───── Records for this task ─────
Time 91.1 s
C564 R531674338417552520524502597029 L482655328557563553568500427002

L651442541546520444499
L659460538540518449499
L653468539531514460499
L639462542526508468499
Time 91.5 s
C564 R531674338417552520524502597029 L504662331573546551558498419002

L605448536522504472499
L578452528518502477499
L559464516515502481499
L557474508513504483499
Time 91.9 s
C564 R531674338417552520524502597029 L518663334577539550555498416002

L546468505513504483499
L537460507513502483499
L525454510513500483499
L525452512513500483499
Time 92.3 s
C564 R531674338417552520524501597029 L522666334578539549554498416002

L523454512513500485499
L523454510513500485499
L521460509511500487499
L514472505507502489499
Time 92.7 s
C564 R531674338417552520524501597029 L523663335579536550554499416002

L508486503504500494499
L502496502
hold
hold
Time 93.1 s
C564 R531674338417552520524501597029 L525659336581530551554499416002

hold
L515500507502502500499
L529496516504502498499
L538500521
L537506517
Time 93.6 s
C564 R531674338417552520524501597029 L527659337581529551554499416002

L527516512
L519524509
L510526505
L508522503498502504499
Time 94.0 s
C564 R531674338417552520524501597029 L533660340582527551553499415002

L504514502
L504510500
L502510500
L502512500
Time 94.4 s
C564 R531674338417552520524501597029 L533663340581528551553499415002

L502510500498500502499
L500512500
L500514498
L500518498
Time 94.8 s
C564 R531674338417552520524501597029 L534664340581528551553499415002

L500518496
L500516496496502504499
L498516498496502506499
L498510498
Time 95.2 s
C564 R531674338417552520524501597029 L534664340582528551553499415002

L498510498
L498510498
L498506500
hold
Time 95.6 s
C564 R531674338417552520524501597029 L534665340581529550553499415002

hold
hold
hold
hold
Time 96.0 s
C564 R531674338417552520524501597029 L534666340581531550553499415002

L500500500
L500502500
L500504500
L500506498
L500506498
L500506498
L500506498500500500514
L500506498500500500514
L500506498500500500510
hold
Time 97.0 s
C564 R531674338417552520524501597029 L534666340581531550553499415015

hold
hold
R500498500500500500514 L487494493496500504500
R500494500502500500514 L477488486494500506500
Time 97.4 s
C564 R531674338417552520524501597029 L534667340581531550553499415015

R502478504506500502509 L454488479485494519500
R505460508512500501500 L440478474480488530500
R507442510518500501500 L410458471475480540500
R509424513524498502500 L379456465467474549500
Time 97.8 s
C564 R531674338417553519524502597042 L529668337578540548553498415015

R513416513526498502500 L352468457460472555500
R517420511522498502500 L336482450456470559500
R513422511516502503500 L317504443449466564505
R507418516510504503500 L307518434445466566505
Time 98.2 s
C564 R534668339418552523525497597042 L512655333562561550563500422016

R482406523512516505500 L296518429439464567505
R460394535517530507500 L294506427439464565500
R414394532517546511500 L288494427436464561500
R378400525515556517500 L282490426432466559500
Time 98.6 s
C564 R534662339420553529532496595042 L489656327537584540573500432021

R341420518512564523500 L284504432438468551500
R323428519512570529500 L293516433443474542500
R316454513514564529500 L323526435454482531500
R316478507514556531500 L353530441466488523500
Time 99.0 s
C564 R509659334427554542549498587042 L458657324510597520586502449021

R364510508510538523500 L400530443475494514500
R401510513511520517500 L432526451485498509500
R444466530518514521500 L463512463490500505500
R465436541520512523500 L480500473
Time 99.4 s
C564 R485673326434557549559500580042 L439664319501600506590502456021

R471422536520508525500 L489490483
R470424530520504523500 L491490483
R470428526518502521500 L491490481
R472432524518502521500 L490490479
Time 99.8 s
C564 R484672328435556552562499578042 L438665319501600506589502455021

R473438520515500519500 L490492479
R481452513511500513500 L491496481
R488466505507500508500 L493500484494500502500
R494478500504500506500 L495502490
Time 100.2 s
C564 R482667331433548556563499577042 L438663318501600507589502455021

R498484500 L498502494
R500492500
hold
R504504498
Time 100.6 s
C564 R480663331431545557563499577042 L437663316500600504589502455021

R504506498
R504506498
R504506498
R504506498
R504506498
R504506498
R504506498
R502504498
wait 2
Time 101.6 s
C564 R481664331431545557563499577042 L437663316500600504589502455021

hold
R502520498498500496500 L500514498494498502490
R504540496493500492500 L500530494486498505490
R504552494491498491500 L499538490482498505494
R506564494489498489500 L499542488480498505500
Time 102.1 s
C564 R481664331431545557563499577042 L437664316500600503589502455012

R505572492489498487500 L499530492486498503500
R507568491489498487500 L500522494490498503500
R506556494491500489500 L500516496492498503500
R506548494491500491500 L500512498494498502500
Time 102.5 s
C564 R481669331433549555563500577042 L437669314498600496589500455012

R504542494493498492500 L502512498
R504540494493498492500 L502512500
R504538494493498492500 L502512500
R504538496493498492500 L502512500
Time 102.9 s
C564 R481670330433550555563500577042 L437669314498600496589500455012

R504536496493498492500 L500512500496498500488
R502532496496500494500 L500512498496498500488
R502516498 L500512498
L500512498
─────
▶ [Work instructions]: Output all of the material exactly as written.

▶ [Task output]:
Time 91.1 s
C564 R531674338417552520524502597029 L482655328557563553568500427002

L651442541546520444499
L659460538540518449499
L653468539531514460499
L639462542526508468499
Time 91.5 s
C564 R531674338417552520524502597029 L504662331573546551558498419002

L605448536522504472499
L578452528518502477499
L559464516515502481499
L557474508513504483499
Time 91.9 s
C564 R531674338417552520524502597029 L518663334577539550555498416002

L546468505513504483499
L537460507513502483499
L525454510513500483499
L525452512513500483499
Time 92.3 s
C564 R531674338417552520524501597029 L522666334578539549554498416002

L523454512513500485499
L523454510513500485499
L521460509511500487499
L514472505507502489499
Time 92.7 s
C564 R531674338417552520524501597029 L523663335579536550554499416002

L508486503504500494499
L502496502
hold
hold
Time 93.1 s
C564 R531674338417552520524501597029 L525659336581530551554499416002

hold
L515500507502502500499
L529496516504502498499
L538500521
L537506517
Time 93.6 s
C564 R531674338417552520524501597029 L527659337581529551554499416002

L527516512
L519524509
L510526505
L508522503498502504499
Time 94.0 s
C564 R531674338417552520524501597029 L533660340582527551553499415002

L504514502
L504510500
L502510500
L502512500
Time 94.4 s
C564 R531674338417552520524501597029 L533663340581528551553499415002

L502510500498500502499
L500512500
L500514498
L500518498
Time 94.8 s
C564 R531674338417552520524501597029 L534664340581528551553499415002

L500518496
L500516496496502504499
L498516498496502506499
L498510498
Time 95.2 s
C564 R531674338417552520524501597029 L534664340582528551553499415002

L498510498
L498510498
L498506500
hold
Time 95.6 s
C564 R531674338417552520524501597029 L534665340581529550553499415002

hold
hold
hold
hold
Time 96.0 s
C564 R531674338417552520524501597029 L534666340581531550553499415002

L500500500
L500502500
L500504500
L500506498
L500506498
L500506498
L500506498500500500514
L500506498500500500514
L500506498500500500510
hold
Time 97.0 s
C564 R531674338417552520524501597029 L534666340581531550553499415015

hold
hold
R500498500500500500514 L487494493496500504500
R500494500502500500514 L477488486494500506500
Time 97.4 s
C564 R531674338417552520524501597029 L534667340581531550553499415015

R502478504506500502509 L454488479485494519500
R505460508512500501500 L440478474480488530500
R507442510518500501500 L410458471475480540500
R509424513524498502500 L379456465467474549500
Time 97.8 s
C564 R531674338417553519524502597042 L529668337578540548553498415015

R513416513526498502500 L352468457460472555500
R517420511522498502500 L336482450456470559500
R513422511516502503500 L317504443449466564505
R507418516510504503500 L307518434445466566505
Time 98.2 s
C564 R534668339418552523525497597042 L512655333562561550563500422016

R482406523512516505500 L296518429439464567505
R460394535517530507500 L294506427439464565500
R414394532517546511500 L288494427436464561500
R378400525515556517500 L282490426432466559500
Time 98.6 s
C564 R534662339420553529532496595042 L489656327537584540573500432021

R341420518512564523500 L284504432438468551500
R323428519512570529500 L293516433443474542500
R316454513514564529500 L323526435454482531500
R316478507514556531500 L353530441466488523500
Time 99.0 s
C564 R509659334427554542549498587042 L458657324510597520586502449021

R364510508510538523500 L400530443475494514500
R401510513511520517500 L432526451485498509500
R444466530518514521500 L463512463490500505500
R465436541520512523500 L480500473
Time 99.4 s
C564 R485673326434557549559500580042 L439664319501600506590502456021

R471422536520508525500 L489490483
R470424530520504523500 L491490483
R470428526518502521500 L491490481
R472432524518502521500 L490490479
Time 99.8 s
C564 R484672328435556552562499578042 L438665319501600506589502455021

R473438520515500519500 L490492479
R481452513511500513500 L491496481
R488466505507500508500 L493500484494500502500
R494478500504500506500 L495502490
Time 100.2 s
C564 R482667331433548556563499577042 L438663318501600507589502455021

R498484500 L498502494
R500492500
hold
R504504498
Time 100.6 s
C564 R480663331431545557563499577042 L437663316500600504589502455021

R504506498
R504506498
R504506498
R504506498
R504506498
R504506498
R504506498
R502504498
wait 2
Time 101.6 s
C564 R481664331431545557563499577042 L437663316500600504589502455021

hold
R502520498498500496500 L500514498494498502490
R504540496493500492500 L500530494486498505490
R504552494491498491500 L499538490482498505494
R506564494489498489500 L499542488480498505500
Time 102.1 s
C564 R481664331431545557563499577042 L437664316500600503589502455012

R505572492489498487500 L499530492486498503500
R507568491489498487500 L500522494490498503500
R506556494491500489500 L500516496492498503500
R506548494491500491500 L500512498494498502500
Time 102.5 s
C564 R481669331433549555563500577042 L437669314498600496589500455012

R504542494493498492500 L502512498
R504540494493498492500 L502512500
R504538494493498492500 L502512500
R504538496493498492500 L502512500
Time 102.9 s
C564 R481670330433550555563500577042 L437669314498600496589500455012

R504536496493498492500 L500512500496498500488
R502532496496500494500 L500512498496498500488
R502516498 L500512498
L500512498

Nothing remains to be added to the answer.